The team confirmed the model weights are fully open-source.

We haven’t tested it yet, but it promises “top-tier coding performance without closed APIs” and fast inference (MoE means only parts of the network activate per request).

If M2.1 lives up to its hype, it could be a game-changer, but even running it will require multiple GPUs (10B active weights still need >80GB of VRAM).

https://www.minimax.io/news/minimax-m21

Smaller Models

Beyond the giants, there are efficient coders:

Qwen 14B/8B
GPT-OSS 120B
Llama-4 variants

These run on a single GPU (8–24GB VRAM) and are quite competent for simpler tasks.

Qwen3–14B gets ~58% on GitHub issues, and running Qwen 14B on one RTX 4090 (24GB) at Q4 quantization is smooth for routine coding suggestions.

These smaller models won’t match Opus/Sonnet for novel complex problems, but they dramatically widen feasibility as $1–2K GPU can serve one developer.

Hardware and Performance Reality

As mentioned, DeepSeek-V3.2 (685B MoE), even quantized to 4-bit, needs 350–400+ GB of GPU RAM, meaning an 8×A100/H100 cluster. (Full precision would exceed 1 TB!).

In other words, DeepSeek’s top models are pure data-center territory.

By contrast, the open models above vary from a few GB to a few dozen.

The Qwen3–32B model needs ~24GB VRAM (16GB if 4-bit quant), which fits on one high-end desktop card (e.g. RTX 6000/4090) if quantized.

Qwen3–14B needs ~12GB (8GB Q4 quant).

GLM-4.7 is comparable in size (reportedly 2.5T tokens but weight size similar to 28–32B range) and you can run it on a 48GB H100 (one card) with ease.

MiniMax M2.1’s active 10B would need at least 80GB of GPU memory (10B×8 bytes + overhead), so that’s a 2× H100-level job.

In practice, a small team can build a modest inference rig: 2×48GB GPUs, 256GB RAM, using vLLM for serving.

You can load Qwen3–32B (quant 16-bit) and GLM-4.7 simultaneously and support a few concurrent devs.

You can process thousands of input tokens per second of throughput once models were warm (vLLM’s batch & KV-cache helped).

For perspective, a single 48GB card can churn out ~10K tokens/s of “context prefill”.

Typical coding prompts (~500 tokens) can be completed in 0.5–1 second. (Slower than cloud APIs, but acceptable on LAN.)

Naturally, more concurrency means more GPUs.

You can split load across 2 cards; each dev’s Claude CLI session gets routed to whichever GPU is free.

You can also experiment with Nvidia MIG partitions to pack multiple smaller models onto one card for light-weight tasks (Minimax M2.1 has multi-GPU support, GLM-4.7 too).

It’s not zero overhead and sometimes vLLM would stall waiting for the GPUs to swap cached contexts.

But as hardware gets cheaper, one can parallelize easily (8×4090 setups are ~$30K, and will only drop in price).

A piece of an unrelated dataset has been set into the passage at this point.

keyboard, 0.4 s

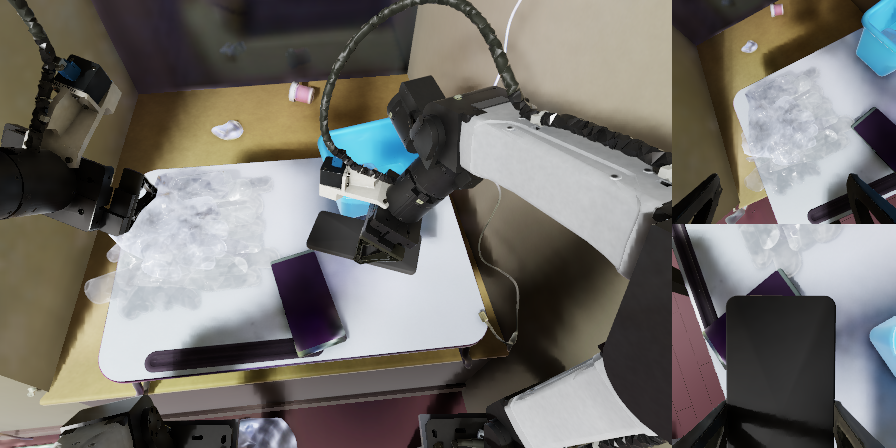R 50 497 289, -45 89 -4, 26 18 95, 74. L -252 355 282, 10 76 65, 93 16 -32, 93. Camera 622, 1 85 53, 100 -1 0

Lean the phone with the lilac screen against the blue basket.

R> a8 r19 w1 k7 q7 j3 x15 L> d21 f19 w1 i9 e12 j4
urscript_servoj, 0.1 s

Integrating with Claude Code (and Alternatives)

Claude Code CLI honors an environment variable for model names. You can set CLAUDE_MODEL=glm-4.7 (or similar) in the CLI config.

You can also use open-source agent frameworks. Projects like OpenCode, Roo Code, or Cline let you plug in any LLM backend.

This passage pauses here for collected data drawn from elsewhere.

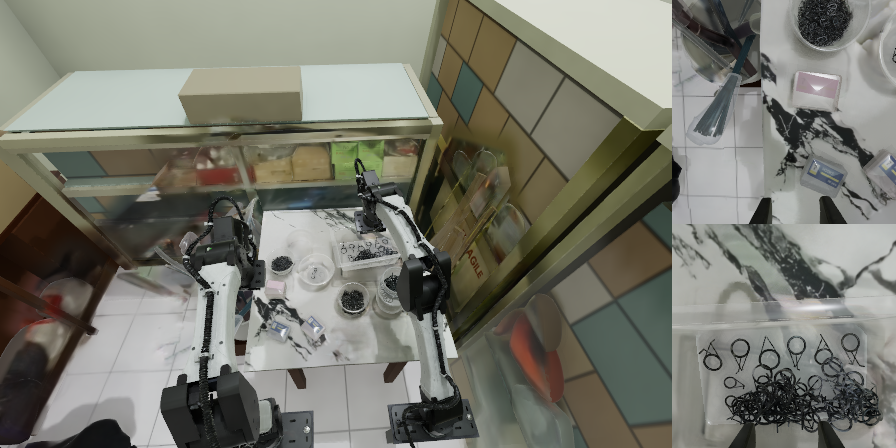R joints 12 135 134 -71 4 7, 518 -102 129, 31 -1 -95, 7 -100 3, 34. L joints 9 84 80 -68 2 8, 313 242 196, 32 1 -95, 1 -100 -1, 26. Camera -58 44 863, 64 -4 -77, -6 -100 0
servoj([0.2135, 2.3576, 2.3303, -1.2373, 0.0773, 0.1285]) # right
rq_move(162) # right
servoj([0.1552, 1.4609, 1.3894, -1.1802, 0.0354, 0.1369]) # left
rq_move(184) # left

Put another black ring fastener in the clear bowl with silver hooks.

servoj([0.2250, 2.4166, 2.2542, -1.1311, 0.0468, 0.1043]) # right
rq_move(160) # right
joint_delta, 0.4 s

You can plug your local Qwen or MiniMax model into a Claude-like CLI interface.

One advantage of staying within Claude Code’s ecosystem is that the agentic prompt engineering is very mature. The quality of output isn’t just the model but it’s the system prompt, the conversation formatting, the retrieval of code context.

By reusing Claude’s templates, you can get decent results even from smaller models.

Result

Small dev teams can replace most of Claude Code’s function with a local models but only if you treat it as proper infrastructure.

Do not have each dev run a different model on their laptop. Instead, serve one consistent model behind the same Claude Code CLI (or an equivalent agent).

That way, all devs see the same behavior, and you can tweak prompts globally.

This can give you very similar outputs for day-to-day coding: code completion, bug fixes, PR summaries, etc.

In summary, nothing stops this train.